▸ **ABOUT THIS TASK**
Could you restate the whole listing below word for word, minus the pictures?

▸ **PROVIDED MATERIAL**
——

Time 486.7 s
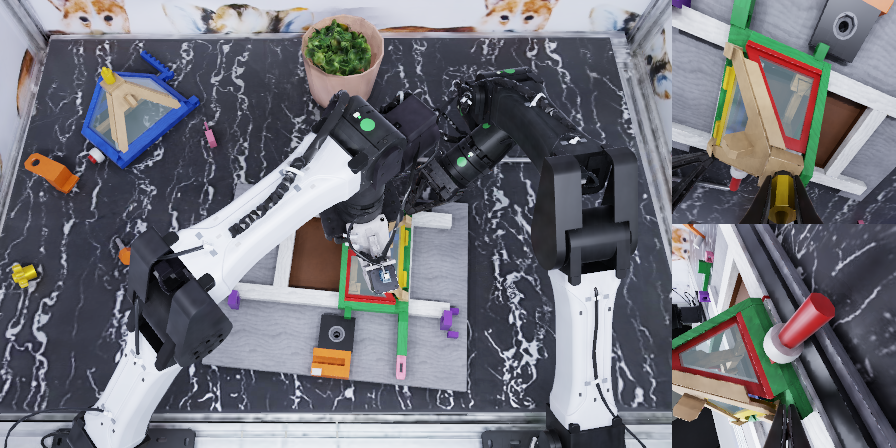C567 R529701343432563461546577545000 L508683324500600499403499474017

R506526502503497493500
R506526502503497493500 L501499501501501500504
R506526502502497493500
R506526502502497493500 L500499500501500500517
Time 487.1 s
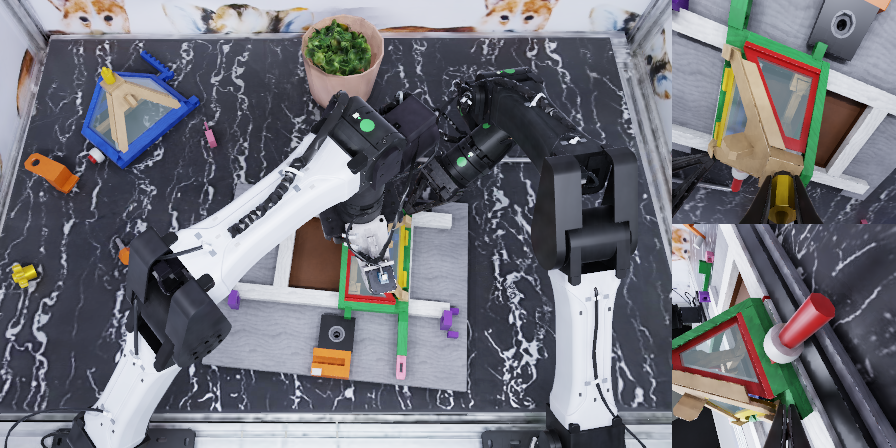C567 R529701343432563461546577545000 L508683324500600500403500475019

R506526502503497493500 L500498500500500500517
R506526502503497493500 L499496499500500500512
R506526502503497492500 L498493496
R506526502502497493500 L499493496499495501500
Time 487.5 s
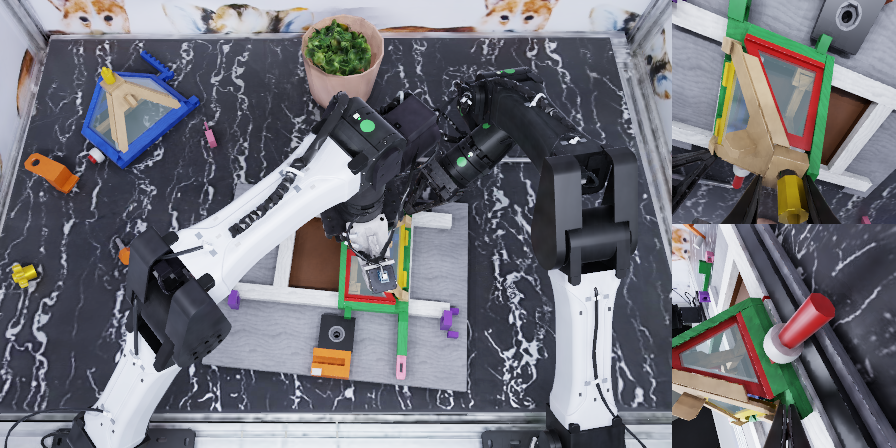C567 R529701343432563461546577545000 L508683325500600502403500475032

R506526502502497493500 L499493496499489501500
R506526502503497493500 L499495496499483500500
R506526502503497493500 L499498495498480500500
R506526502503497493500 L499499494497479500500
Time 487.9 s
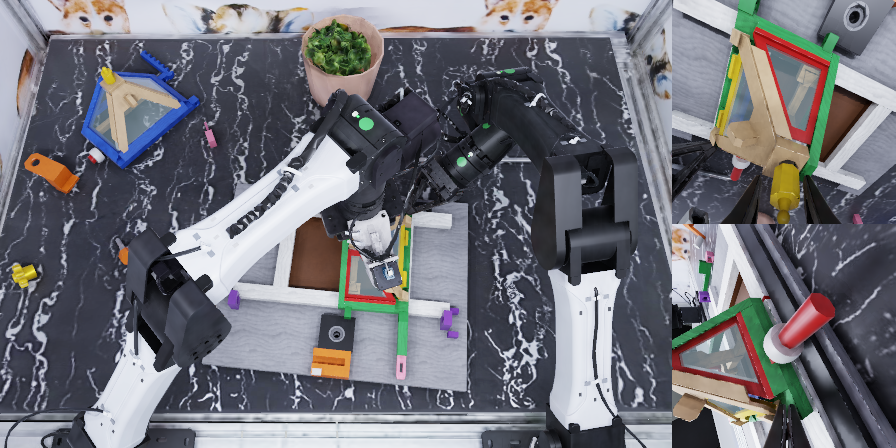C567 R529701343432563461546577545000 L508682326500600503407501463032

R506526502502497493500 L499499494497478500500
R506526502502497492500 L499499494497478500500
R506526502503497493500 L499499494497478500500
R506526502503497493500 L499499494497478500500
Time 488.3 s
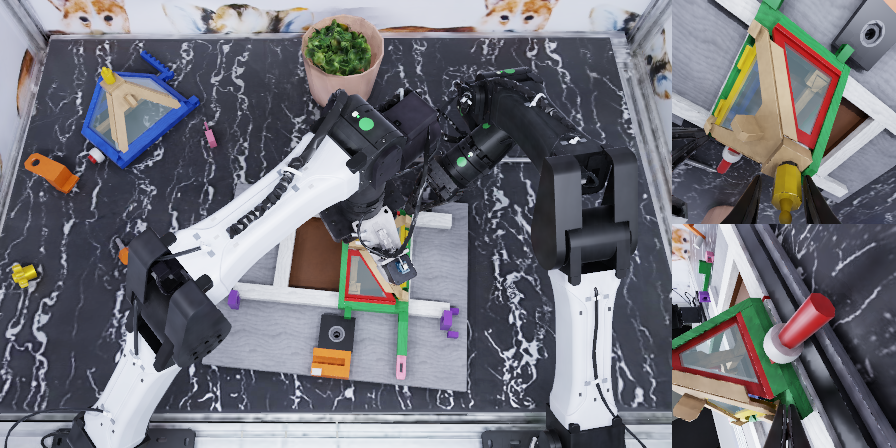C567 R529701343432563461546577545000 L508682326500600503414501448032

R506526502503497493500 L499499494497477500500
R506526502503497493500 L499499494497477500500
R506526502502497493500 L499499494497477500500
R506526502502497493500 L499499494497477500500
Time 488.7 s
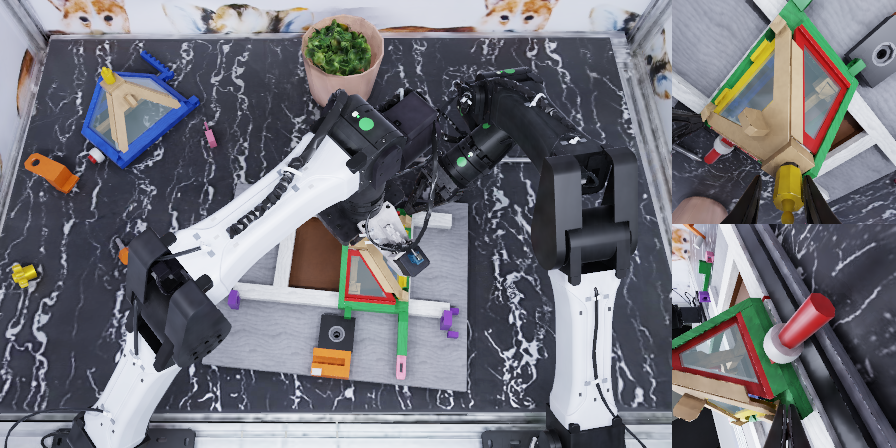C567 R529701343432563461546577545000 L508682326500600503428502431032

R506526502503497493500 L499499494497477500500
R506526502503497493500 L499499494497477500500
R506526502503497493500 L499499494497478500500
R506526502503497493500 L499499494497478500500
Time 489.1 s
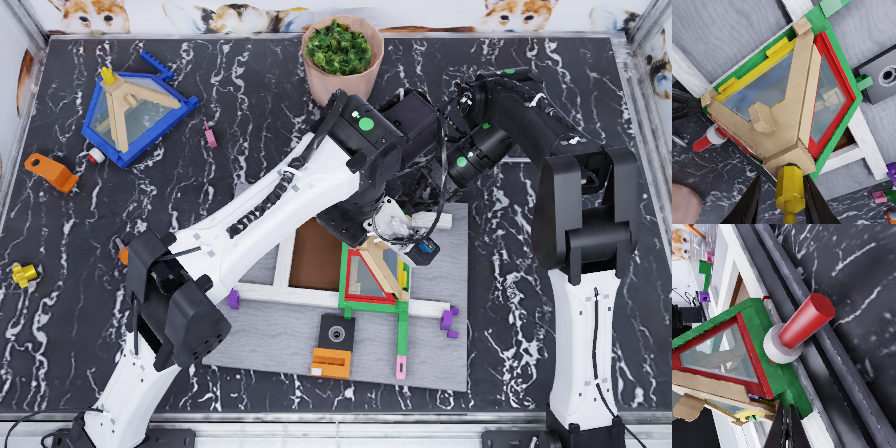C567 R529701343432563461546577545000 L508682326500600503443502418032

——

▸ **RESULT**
Time 486.7 s
C567 R529701343432563461546577545000 L508683324500600499403499474017

R506526502503497493500
R506526502503497493500 L501499501501501500504
R506526502502497493500
R506526502502497493500 L500499500501500500517
Time 487.1 s
C567 R529701343432563461546577545000 L508683324500600500403500475019

R506526502503497493500 L500498500500500500517
R506526502503497493500 L499496499500500500512
R506526502503497492500 L498493496
R506526502502497493500 L499493496499495501500
Time 487.5 s
C567 R529701343432563461546577545000 L508683325500600502403500475032

R506526502502497493500 L499493496499489501500
R506526502503497493500 L499495496499483500500
R506526502503497493500 L499498495498480500500
R506526502503497493500 L499499494497479500500
Time 487.9 s
C567 R529701343432563461546577545000 L508682326500600503407501463032

R506526502502497493500 L499499494497478500500
R506526502502497492500 L499499494497478500500
R506526502503497493500 L499499494497478500500
R506526502503497493500 L499499494497478500500
Time 488.3 s
C567 R529701343432563461546577545000 L508682326500600503414501448032

R506526502503497493500 L499499494497477500500
R506526502503497493500 L499499494497477500500
R506526502502497493500 L499499494497477500500
R506526502502497493500 L499499494497477500500
Time 488.7 s
C567 R529701343432563461546577545000 L508682326500600503428502431032

R506526502503497493500 L499499494497477500500
R506526502503497493500 L499499494497477500500
R506526502503497493500 L499499494497478500500
R506526502503497493500 L499499494497478500500
Time 489.1 s
C567 R529701343432563461546577545000 L508682326500600503443502418032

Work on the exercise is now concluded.